Villanelle
Un poème de 19 vers composé de cinq tercets et d'un quatrain final, construit sur deux refrains alternants et un schéma de rimes ABA.
Dernière mise à jourLa villanelle est l'une des formes fixes les plus exigeantes et hypnotiques de la poésie : dix-neuf vers organisés en cinq tercets (strophes de trois vers) et un quatrain final (strophe de quatre vers), tous régis par un schéma de rimes ABA et deux refrains qui alternent tout au long du poème avant de se rejoindre dans le distique final. Les premier et troisième vers de la strophe d'ouverture servent de refrains, réapparaissant selon un schéma strict : le premier vers clôt les deuxième et quatrième tercets, le troisième vers clôt les troisième et cinquième tercets, et les deux vers apparaissent ensemble comme les deux derniers vers du quatrain. Cette architecture de répétition donne à la villanelle sa qualité caractéristique de retour obsessionnel, la rendant idéale pour des poèmes sur le deuil, le désir, la folie et tout sujet où l'esprit revient en boucle à la même pensée.

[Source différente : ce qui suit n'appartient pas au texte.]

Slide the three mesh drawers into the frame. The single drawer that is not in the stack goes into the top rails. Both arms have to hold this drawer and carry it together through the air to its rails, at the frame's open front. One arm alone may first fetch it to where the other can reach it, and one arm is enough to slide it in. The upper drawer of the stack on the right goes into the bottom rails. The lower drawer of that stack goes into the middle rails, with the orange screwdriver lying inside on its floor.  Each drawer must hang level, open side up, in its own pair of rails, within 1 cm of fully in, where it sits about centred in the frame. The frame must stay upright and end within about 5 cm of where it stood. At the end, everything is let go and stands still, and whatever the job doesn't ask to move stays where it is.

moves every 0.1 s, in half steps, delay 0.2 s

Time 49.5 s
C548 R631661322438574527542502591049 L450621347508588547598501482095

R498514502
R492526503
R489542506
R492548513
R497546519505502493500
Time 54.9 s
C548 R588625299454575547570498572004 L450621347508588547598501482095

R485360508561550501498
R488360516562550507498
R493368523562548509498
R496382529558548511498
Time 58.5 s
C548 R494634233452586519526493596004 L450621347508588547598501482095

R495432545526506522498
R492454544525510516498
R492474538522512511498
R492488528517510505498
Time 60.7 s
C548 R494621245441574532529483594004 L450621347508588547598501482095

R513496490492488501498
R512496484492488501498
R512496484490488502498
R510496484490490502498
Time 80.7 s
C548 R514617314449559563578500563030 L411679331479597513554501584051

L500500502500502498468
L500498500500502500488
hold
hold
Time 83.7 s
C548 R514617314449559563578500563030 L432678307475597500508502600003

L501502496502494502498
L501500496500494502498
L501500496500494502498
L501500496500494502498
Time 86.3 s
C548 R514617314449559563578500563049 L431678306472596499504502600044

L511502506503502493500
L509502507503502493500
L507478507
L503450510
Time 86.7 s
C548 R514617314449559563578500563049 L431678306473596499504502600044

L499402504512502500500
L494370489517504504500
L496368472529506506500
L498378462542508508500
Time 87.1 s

Do Not Go Gentle into That Good Night de Dylan Thomas est la villanelle la plus célébrée en anglais — ses deux refrains, « Do not go gentle into that good night » et « Rage, rage against the dying of the light », gagnant en intensité émotionnelle à chaque répétition tandis que le poème supplie contre la mort. One Art d'Elizabeth Bishop utilise la forme pour explorer la perte avec une désinvolture trompeuse, le refrain « The art of losing isn't hard to master » devenant de moins en moins convaincant à mesure que les pertes décrites grandissent, jusqu'à ce que le parenthétique « (Write it!) » de la strophe finale brise la contenance que le poème s'est efforcé de maintenir. Mad Girl's Love Song de Sylvia Plath emploie la circularité de la villanelle pour incarner les schémas de pensée obsessionnels de l'amour non partagé, les refrains enfermant la locutrice dans une boucle de désir et de doute.
Écrire une villanelle exige de choisir ses deux vers de refrain avec un soin extrême, car ils doivent supporter le poids de répétitions multiples sans devenir monotones ni perdre leur sens. Les meilleurs refrains de villanelle sont des vers qui peuvent changer de signification selon le contexte : les mêmes mots prennent des nuances différentes selon la strophe qui les précède. Commencez par rédiger vos refrains et testez s'ils peuvent soutenir dix-neuf vers de développement. Puis travaillez les tercets en vous assurant que chaque strophe fait avancer l'argument ou l'arc émotionnel du poème plutôt que de simplement remplir l'espace entre les refrains. La contrainte de la villanelle est sa puissance : la forme vous oblige à dire quelque chose de nouveau tout en revenant aux mêmes mots, et dans cette tension entre répétition et variation, le sens s'approfondit à chaque cycle.